Though most begin the competition racing on their feet, the steep decline rarely allows any contestant to remain that way for long. Instead, they chaotically tumble down Cooper's Hill to capture their cheesy prize.
- 366 VOTES
Noche De Rábanos Is A Radish Carving Fest In Oaxaca
According to legend, radish carving has been a tradition in the Oaxaca, Mexico, area since as early as the 16th century. To encourage possible patrons to purchase produce from the local farmers, Spanish monks suggested carving their radishes into a variety of shapes. Many believe this practice began on December 23 as part of the community's Christmas celebrations.
In 1897, the mayor of Oaxaca, Francisco Vasconcelos Flores, introduced the tradition as a formal holiday, and it's been celebrated ever since. The modern interpretation of Noche de Rábanos has evolved greatly over the years. Contestants now display elaborately carved designs of massive radishes that are sometimes just under 2 feet long.
- 441 VOTES
The Thai Monkey Buffet Festival Has A Buffet FOR Monkeys, Not A Buffet Of Monkeys
Lopburi, Thailand's, annual Monkey Buffet Festival might be as odd as it sounds, but for an entirely different reason than the name implies. Instead of a festival filled with monkey dishes for humans to consume, it's a festival dedicated to spoiling the area's macaque population with a smorgasbord of fruit.
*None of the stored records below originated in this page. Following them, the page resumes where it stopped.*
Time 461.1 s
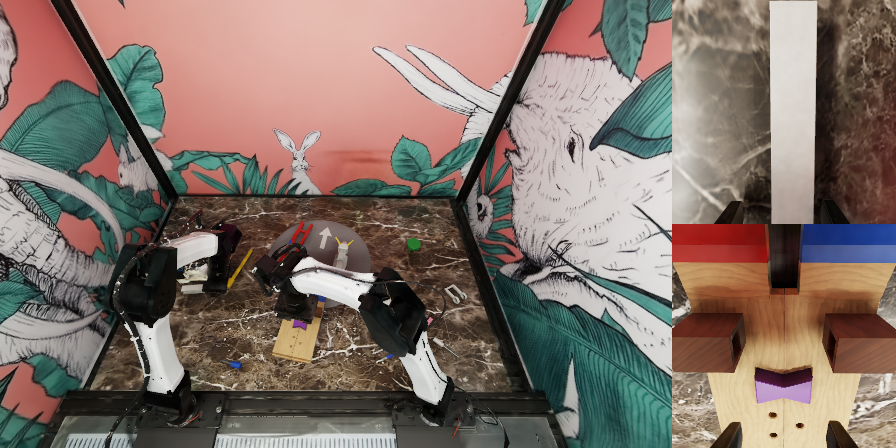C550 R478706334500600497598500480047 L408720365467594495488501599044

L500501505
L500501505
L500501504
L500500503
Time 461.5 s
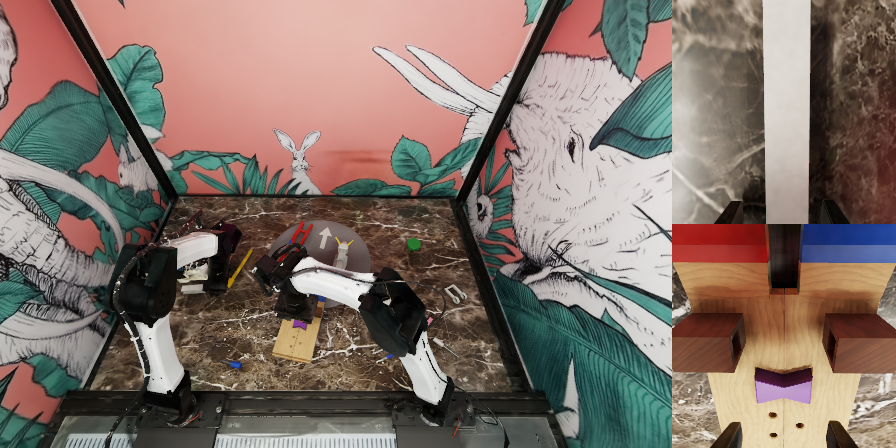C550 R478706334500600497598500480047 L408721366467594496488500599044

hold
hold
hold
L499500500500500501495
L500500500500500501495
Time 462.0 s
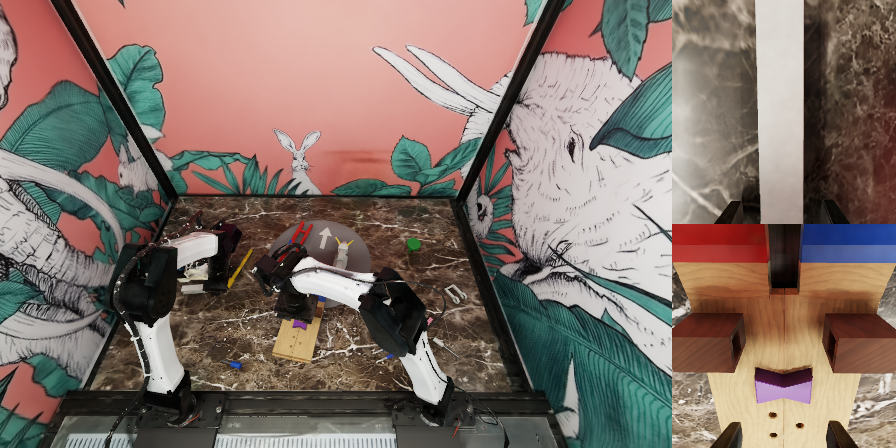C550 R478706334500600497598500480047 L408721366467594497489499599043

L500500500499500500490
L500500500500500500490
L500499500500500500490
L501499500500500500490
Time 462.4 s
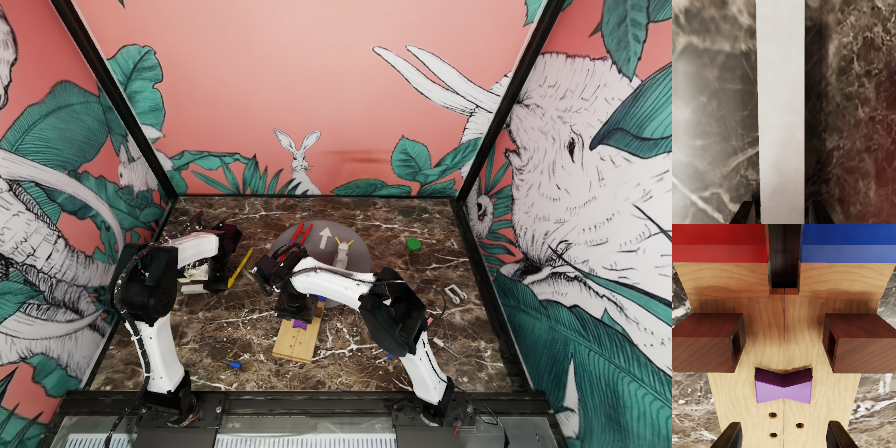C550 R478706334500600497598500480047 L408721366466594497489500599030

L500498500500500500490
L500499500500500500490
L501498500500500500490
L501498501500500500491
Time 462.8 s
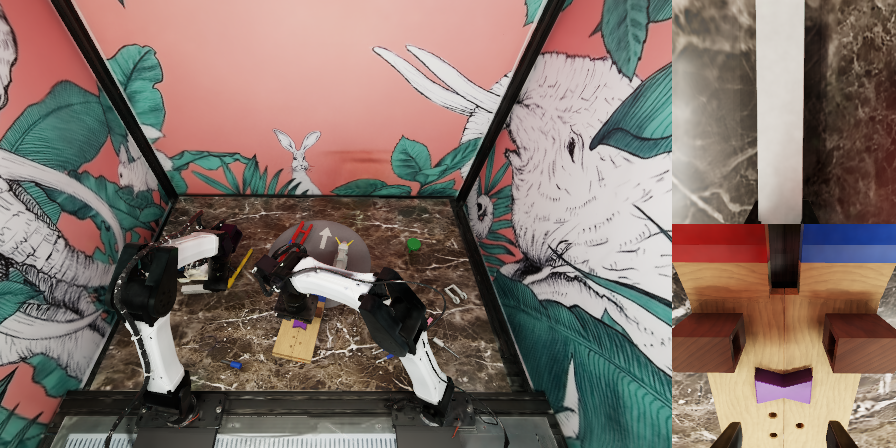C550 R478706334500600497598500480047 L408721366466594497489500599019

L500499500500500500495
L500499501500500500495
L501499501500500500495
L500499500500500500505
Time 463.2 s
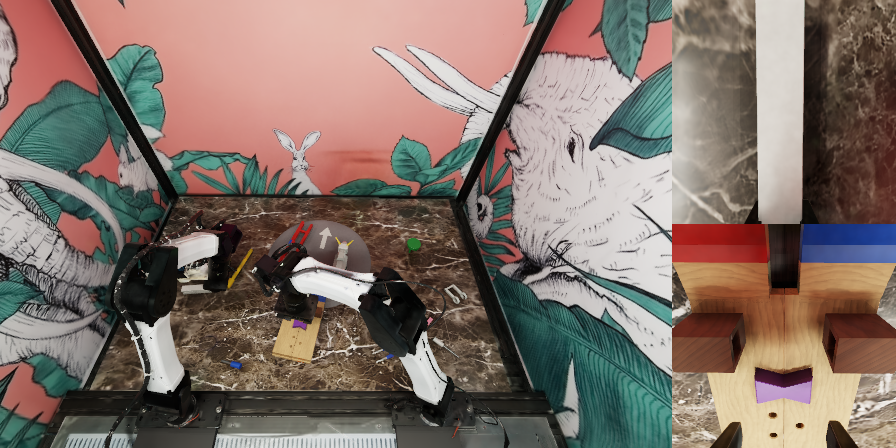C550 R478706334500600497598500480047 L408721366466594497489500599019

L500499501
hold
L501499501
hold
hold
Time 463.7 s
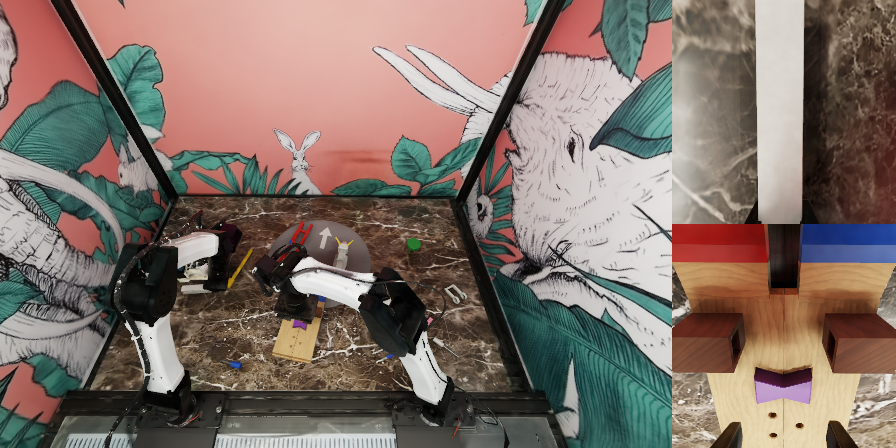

Legend holds that over 2,000 years ago, the monkey king Hanuman helped save a divine prince's wife from a demon. In return, the community celebrates the local macaques each year for the luck and prosperity they bring to the region. During the last Sunday of November, towers of fruits and vegetables are stacked for the monkeys to scale and feast on. Typical menu items include lettuce, pineapples, watermelons, and durians (a type of fruit). Overall, nearly 2 tons of food is offered for the apes.
As onlookers enjoy street entertainment, like people dancing dressed as monkeys, they also have the option to visit human-food vendors surrounding the monkey banquet tables.
- 565 VOTES
La Tomatina In Spain Is The World’s Largest Tomato Fight
Though no one really knows how La Tomatina got started, crowds have gathered in Buñol, Spain, to pummel each other with ripened tomatoes since 1945. Each year, around 20,000 festivalgoers pay roughly the equivalent of $11 (US) to participate in the massive food fight. (Those who wish to ride in the trucks carrying the tomatoes can pay around $826.)
La Tomatina begins with a giant ham hoisted into the air on a pole. At 9 am, participants scramble to be the first to knock the ham from its perch. The crowd rarely succeeds, but the result doesn't dictate a particular outcome. Either way, a cannon blast two hours later signifies to participants that it's time to get saucy.
Truckloads of over 120 tons of tomatoes are then dumped into the streets as the crowd rushes to grab their antioxidant-rich ammunition. Upon hearing a second cannon blast, participants end their tomato hurling to find the closest local willing to share their garden hose.
- 650 VOTES
The Blue Food Festival Uses ‘Blue’ Taro Root
During the Blue Food Festival held in Trinidad and Tobago, patrons experience an array of culinary treats infused with blue taro root (also called dasheen). From ice creams to liqueurs, this festival offers something for everyone. As foodies dine on local dasheen creations, they also have the opportunity to listen to reggae music and taste local rum.
The one-day event takes place each year in mid-October and has been a tradition since 1998.